Learn more: Median restock speed across tracked competitors

Product churn (Shopify)

Product churn is when a new product listing appears in a competitor's catalog and then gets pulled again within a short window. It often signals a failed test launch rather than a permanent addition to the catalog. Tracking churn tells a Shopify store owner which of a competitor's new products are worth watching and which were pulled before they gained any traction.

Learn more: How often new Shopify listings churn

Domain / SSL expiry alert

A domain or SSL expiry alert is a warning fired when a monitored domain's SSL certificate or registration is approaching expiry, at 30, 14, and 7-day thresholds. It is distinct from an incident because it does not indicate current downtime, only a risk of downtime if the certificate or registration is not renewed in time. Catching this early gives a store owner time to renew before a browser starts warning visitors that the site is not secure.
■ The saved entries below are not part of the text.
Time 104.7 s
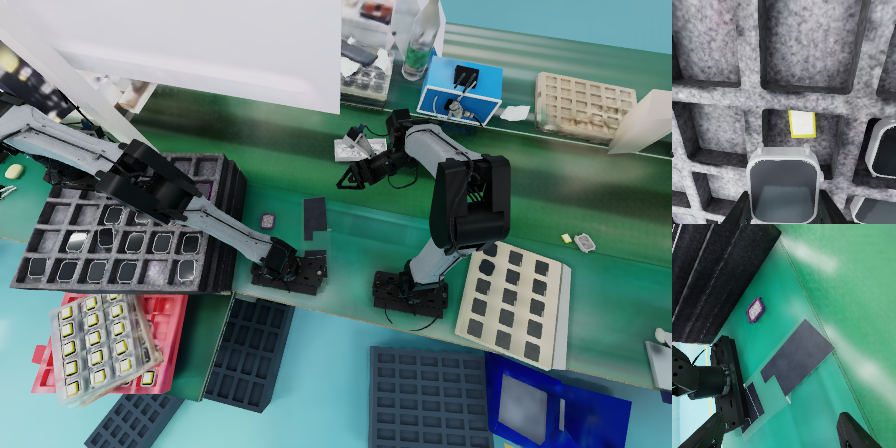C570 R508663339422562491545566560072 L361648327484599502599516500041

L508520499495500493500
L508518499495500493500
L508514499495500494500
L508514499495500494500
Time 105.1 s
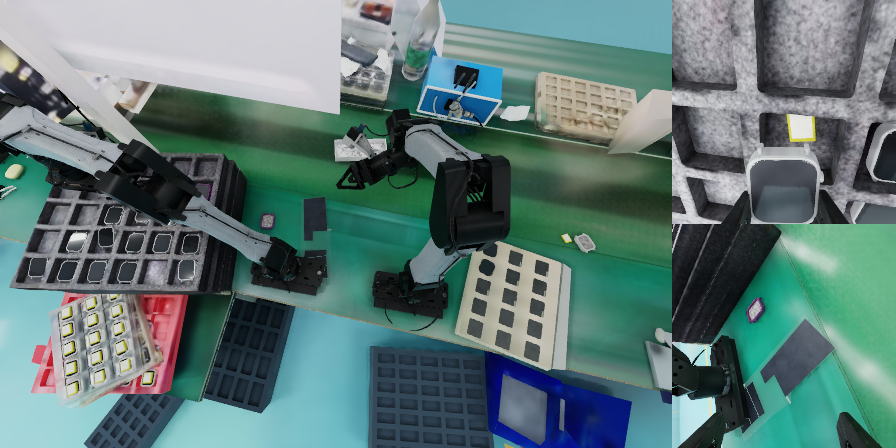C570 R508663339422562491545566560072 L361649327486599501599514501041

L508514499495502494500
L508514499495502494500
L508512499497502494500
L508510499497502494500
Learn more: How Beaconmon handles security and monitoring data

The two tribes of DTC discounting

The two tribes of DTC discounting is Beaconmon's own term for a bimodal pattern in how direct-to-consumer brands discount: most brands cluster into one of two groups, those that almost never discount and those that almost always do, with comparatively few landing in the middle. Knowing which tribe a competitor belongs to tells a Shopify store owner what to expect from their pricing behavior, rather than reacting to each price change as a surprise.